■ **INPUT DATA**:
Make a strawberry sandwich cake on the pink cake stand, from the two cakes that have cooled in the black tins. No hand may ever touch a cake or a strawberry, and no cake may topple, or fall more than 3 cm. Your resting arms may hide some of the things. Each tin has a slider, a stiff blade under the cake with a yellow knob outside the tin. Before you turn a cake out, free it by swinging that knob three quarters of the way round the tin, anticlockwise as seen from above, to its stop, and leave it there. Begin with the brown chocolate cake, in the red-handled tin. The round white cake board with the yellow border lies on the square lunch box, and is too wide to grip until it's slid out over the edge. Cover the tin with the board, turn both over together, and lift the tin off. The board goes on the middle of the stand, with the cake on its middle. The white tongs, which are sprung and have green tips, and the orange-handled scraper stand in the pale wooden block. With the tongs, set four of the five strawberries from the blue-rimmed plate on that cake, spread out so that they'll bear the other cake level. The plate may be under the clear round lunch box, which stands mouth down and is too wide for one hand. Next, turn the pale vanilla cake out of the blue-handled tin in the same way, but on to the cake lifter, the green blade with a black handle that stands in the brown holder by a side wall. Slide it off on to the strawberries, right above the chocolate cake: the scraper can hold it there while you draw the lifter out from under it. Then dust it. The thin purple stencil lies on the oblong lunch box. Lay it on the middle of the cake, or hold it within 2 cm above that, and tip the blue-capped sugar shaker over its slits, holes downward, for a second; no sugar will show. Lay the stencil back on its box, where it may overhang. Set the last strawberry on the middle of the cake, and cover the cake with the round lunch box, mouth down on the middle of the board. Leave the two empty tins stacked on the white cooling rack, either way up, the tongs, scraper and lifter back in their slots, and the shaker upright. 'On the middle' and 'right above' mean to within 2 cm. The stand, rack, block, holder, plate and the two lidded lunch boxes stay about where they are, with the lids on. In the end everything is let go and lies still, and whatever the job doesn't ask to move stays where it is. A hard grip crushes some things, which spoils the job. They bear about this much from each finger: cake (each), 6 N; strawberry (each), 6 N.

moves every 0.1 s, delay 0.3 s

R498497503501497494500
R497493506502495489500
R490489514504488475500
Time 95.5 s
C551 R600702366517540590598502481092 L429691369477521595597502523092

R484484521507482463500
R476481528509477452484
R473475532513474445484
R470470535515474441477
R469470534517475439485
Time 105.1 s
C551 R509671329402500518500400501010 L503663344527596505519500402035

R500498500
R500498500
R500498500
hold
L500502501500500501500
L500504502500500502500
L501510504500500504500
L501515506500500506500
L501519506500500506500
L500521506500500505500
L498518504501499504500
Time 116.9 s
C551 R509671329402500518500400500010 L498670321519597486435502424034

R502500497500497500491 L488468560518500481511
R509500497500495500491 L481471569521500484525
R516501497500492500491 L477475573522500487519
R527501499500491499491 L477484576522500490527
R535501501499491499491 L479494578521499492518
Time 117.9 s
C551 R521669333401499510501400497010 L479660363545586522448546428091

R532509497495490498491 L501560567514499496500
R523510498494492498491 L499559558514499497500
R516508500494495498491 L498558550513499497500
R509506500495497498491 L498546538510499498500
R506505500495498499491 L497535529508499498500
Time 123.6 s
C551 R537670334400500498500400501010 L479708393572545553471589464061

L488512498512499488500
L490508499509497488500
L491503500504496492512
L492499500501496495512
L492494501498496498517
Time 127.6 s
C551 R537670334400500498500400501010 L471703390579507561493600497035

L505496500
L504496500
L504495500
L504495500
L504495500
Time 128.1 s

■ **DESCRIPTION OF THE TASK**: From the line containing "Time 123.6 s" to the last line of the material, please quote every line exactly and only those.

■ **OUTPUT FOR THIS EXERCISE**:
Time 123.6 s
C551 R537670334400500498500400501010 L479708393572545553471589464061

L488512498512499488500
L490508499509497488500
L491503500504496492512
L492499500501496495512
L492494501498496498517
Time 127.6 s
C551 R537670334400500498500400501010 L471703390579507561493600497035

L505496500
L504496500
L504495500
L504495500
L504495500
Time 128.1 s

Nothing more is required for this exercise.